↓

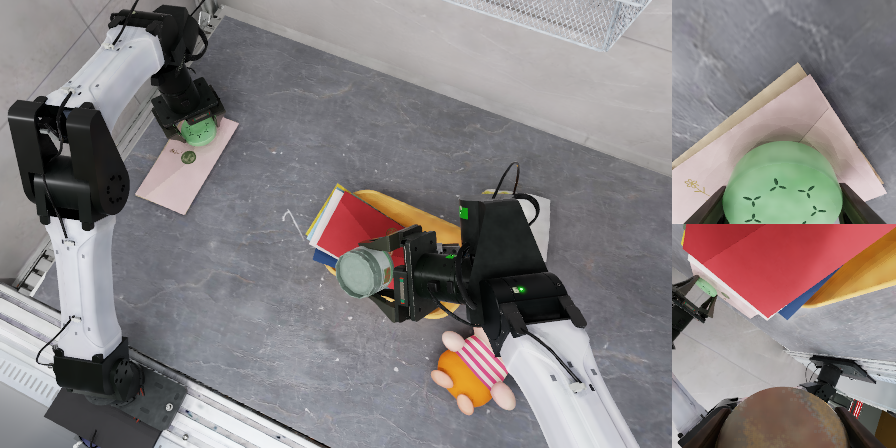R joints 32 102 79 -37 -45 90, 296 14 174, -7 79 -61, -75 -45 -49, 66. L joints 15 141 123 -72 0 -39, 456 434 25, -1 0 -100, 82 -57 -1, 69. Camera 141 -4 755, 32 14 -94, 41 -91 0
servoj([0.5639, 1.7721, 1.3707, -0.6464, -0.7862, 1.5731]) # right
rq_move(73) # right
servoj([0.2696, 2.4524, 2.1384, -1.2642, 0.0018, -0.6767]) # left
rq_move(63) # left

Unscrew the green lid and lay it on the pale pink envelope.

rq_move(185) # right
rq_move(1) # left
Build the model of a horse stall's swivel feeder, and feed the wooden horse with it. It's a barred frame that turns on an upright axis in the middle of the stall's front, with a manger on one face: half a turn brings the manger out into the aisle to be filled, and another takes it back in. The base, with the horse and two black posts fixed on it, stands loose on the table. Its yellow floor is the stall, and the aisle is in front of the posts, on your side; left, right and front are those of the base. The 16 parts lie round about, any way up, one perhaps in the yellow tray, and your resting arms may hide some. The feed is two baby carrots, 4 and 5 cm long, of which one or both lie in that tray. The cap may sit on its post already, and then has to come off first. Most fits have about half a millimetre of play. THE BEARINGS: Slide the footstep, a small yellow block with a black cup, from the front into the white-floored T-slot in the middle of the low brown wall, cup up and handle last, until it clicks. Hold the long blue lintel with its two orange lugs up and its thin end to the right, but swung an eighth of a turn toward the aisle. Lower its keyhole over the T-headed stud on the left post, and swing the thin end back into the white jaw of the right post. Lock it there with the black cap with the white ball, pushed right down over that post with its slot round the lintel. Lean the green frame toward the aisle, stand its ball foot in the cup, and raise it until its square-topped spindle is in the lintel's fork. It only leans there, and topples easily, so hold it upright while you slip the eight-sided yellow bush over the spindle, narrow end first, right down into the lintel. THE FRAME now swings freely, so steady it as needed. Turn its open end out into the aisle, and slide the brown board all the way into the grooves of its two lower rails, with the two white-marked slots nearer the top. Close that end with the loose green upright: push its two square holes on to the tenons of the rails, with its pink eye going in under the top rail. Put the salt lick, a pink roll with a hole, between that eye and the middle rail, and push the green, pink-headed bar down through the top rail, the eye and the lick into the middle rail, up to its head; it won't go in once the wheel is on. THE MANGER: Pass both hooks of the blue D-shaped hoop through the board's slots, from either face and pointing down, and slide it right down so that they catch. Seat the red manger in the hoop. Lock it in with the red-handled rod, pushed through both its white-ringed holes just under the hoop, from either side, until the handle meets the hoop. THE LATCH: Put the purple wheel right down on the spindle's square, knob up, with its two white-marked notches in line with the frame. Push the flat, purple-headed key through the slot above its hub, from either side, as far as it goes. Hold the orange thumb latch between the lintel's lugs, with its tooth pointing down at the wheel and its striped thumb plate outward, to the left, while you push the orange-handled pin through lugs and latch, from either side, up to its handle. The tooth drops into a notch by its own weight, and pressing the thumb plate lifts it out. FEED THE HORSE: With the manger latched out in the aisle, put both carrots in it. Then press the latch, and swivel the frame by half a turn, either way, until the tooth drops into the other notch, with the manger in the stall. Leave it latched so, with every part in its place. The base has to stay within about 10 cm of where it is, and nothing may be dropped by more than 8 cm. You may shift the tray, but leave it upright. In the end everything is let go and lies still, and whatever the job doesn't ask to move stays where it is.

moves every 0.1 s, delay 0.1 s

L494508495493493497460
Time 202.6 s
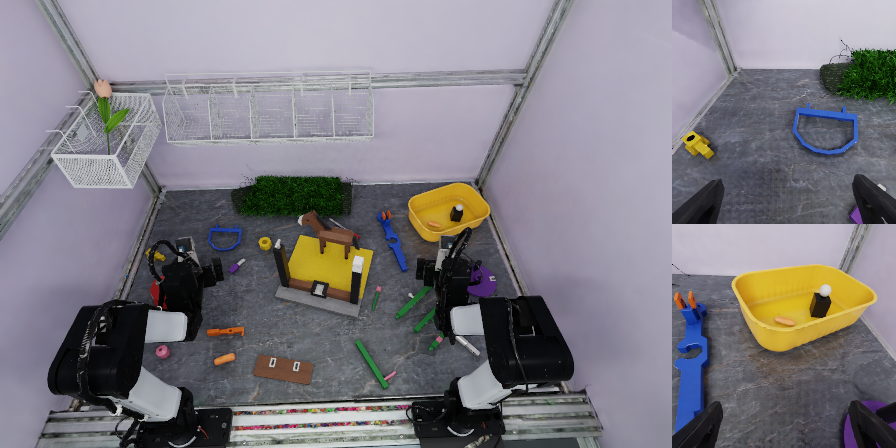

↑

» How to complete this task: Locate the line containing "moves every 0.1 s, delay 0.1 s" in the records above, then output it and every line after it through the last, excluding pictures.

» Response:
moves every 0.1 s, delay 0.1 s

L494508495493493497460
Time 202.6 s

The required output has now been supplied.